The reason I am asking is that this scheduler updates LR based on the steps but in DDP the steps for current process is different from effective steps (i.e., in non-DDP, the step is 256, but in DDP with 2 GPU, the step is 128 for each process).
Also, where should I call scheduler.step()
if I am also using amp
? Assume my code is:
steps_per_epoch = ???
n_epoch = 10
scheduler = (optimizer, max_lr=0.01, steps_per_epoch=steps_per_epoch, epochs=n_epoch)
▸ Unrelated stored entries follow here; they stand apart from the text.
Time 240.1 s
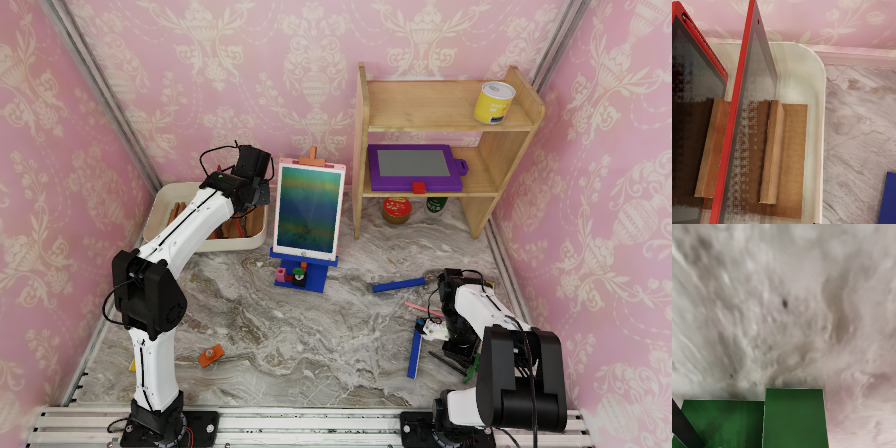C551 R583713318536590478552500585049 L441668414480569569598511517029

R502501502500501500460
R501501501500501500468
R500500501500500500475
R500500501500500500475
for it, (img, labels) in enumerate(train_loader):
# measure data loading time
data_time.update(time.time() - end)
bs = img.size(0)
img = img.cuda(non_blocking=True)
labels = labels.cuda(non_blocking=True)
# compute output and loss
with autocast(enabled=args.amp, dtype=args.amp_dtype):
outputs = model(img)
loss = criteria(outputs, labels)
optimizer.zero_grad()
scaler.scale(loss).backward()
scaler.step(optimizer)
scaler.update()
# scheduler.step() is this position correct?
Thank you!